- Born: Oakland, California
- Education: Kenyon College (BA) University of California, Berkeley (PhD)
- Known for: Science and art
- Scientific career
- Workplaces: UC Santa Cruz Center for Astrophysics | Harvard & Smithsonian
- Thesis: The Formation and Evolution of Giant Molecular Clouds (2010)
- Website: niaimara.com

= Nia Imara =

American astrophysicist and artist

Nia Imara is an American astrophysicist, artist, and activist. Imara's scientific work deals with galactic mass, star formation, and exoplanet detection. Imara was the first African-American woman to earn a PhD in astrophysics at the University of California, Berkeley and was the inaugural postdoctoral fellow in the Future Faculty Leaders program at Harvard University. In 2020, Imara joined the University of California, Santa Cruz as an assistant professor in the Department of Astronomy. Her recent work includes 3D-printing models to aid visualization of molecular clouds.

== Early life and education ==
Imara was born in East Oakland, Oakland, California and grew up in the San Francisco Bay Area. She received her bachelor's degree from Kenyon College in 2003, majoring in mathematics and physics. While at Kenyon College, she competed on the college's swim team. She moved to the University of California, Berkeley for her postgraduate studies, and in 2010 she became the first African-American woman to earn a PhD in astrophysics at University of California, Berkeley. Her dissertation was on The Formation and Evolution of Giant Molecular Clouds and was supervised by Leo Blitz.

==Career==
From 2014 to 2017, Imara was the inaugural postdoctoral fellow in the Future Faculty Leaders program at Harvard University. Her postdoctoral research focused on giant molecular clouds, the birth sites of stars, and the properties and cosmological effects of galactic and intergalactic dust. She used the world's largest fully steerable radio telescope, the Robert C. Byrd Green Bank Telescope, to conduct her research.

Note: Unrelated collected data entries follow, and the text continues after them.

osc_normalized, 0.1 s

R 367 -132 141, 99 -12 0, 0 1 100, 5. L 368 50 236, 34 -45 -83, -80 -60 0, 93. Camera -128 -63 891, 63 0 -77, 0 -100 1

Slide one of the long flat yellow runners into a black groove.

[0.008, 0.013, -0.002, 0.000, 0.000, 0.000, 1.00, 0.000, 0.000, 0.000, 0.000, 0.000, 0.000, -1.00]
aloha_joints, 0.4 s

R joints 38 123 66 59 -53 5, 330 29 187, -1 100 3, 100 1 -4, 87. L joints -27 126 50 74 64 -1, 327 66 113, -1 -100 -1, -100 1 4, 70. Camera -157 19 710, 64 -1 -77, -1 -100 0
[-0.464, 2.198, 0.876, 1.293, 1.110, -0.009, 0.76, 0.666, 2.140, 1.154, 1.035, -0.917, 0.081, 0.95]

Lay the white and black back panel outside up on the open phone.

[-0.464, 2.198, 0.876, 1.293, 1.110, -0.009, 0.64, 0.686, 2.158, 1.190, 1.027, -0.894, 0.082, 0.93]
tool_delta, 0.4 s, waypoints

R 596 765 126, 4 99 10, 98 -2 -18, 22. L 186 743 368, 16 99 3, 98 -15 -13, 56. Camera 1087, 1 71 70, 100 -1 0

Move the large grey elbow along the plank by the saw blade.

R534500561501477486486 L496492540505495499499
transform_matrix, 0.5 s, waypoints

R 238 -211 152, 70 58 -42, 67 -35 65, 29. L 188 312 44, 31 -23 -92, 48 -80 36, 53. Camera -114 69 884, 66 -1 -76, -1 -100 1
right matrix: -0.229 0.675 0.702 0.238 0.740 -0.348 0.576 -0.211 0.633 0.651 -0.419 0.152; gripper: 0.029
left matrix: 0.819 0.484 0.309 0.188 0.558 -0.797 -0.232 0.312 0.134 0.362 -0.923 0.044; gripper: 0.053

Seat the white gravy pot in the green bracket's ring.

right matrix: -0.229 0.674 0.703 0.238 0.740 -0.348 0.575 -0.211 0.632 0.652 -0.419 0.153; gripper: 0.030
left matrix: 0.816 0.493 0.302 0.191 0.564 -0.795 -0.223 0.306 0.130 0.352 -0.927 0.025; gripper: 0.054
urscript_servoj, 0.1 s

In 2017, she was appointed as the John Harvard Distinguished Science Fellow and the Harvard FAS Dean's Postdoctoral Fellow at the Harvard–Smithsonian Center for Astrophysics. Her work investigates the structure and evolution of stellar nurseries in both the Milky Way Galaxy and other galaxies throughout the universe, and she has developed a model that connects galaxy mass, star formation rates and dust temperatures.

In fall 2020, Imara joined the faculty in the Astronomy and Astrophysics Department at the University of California, Santa Cruz. Imara is an assistant professor of astronomy and astrophysics at UC Santa Cruz.

Together with Rosanne Di Stefano, Imara proposed a method for detecting exoplanets in X-ray binary star systems. Imara, Di Stefano, and their other collaborators found evidence, using the Chandra X-Ray Observatory, of a potential planet passing in front of a star that is 28 million light-years away in the M51 galaxy. Their findings were published to Nature Astronomy in an October 2021 paper entitled "A possible planet candidate in an external galaxy detected through X-ray transit." If the findings are confirmed, this would represent the first sighting of a planet outside of our Milky Way Galaxy.

To help visualize molecular clouds, Imara has developed a way to use "high-resolution bitmap-based three-dimensional (3D) printing" to create handheld models for teaching and outreach. These models, according to CNET, are "polished, baseball-size orbs that look like oversized marbles with swirling patterns inside." Models in 3D are better than 2D images because, says Imara, "when we’re looking at a flat picture, we often can’t tell how far a certain structure extends into the depth of the cloud. But when we have a tool like this 3D-printed object, it’s inherently interactive, and we can see a structure sort of winding its way through the cloud." In 2025, Imara published a new book, where she connected science to art, and how they are intwined together.

== Activism and community engagement ==
Imara is an advocate for equity in STEM. She founded the Equity and Inclusion Journal Club at Harvard University in 2018 which was originally co-organized with Dr. Anna Pancoast. She has visited South Africa and Ghana to teach and advocate in programs designed to increase diversity in astronomy and other STEM areas.

In 2020, Imara founded Onaketa, an organization that connects students from underserved communities of color with free math and science tutoring.

Imara has described the field of astronomy as a uniquely powerful tool for engaging the general public with, and expanding access to, science: "Everyone’s captivated by astronomy, by the stars, what’s out there in the universe...And so I made a conscious choice a long time ago that I wanted to share my work with the community, with Black folks and other people of color, especially.” Imara recently appeared as herself in the "Age of Stars" episode of the 2021 PBS Nova documentary series "Universe Revealed," as well as a short segment in Ancient Skies "Gods and Monsters" (TV Episode 2019).

Imara released book "Painting the Cosmos: How Art and Science Intersect to Reveal the Secrets of the Universe" on February 25, 2025. The book explores the wonder of the cosmos through an intertwine of art and astronomy.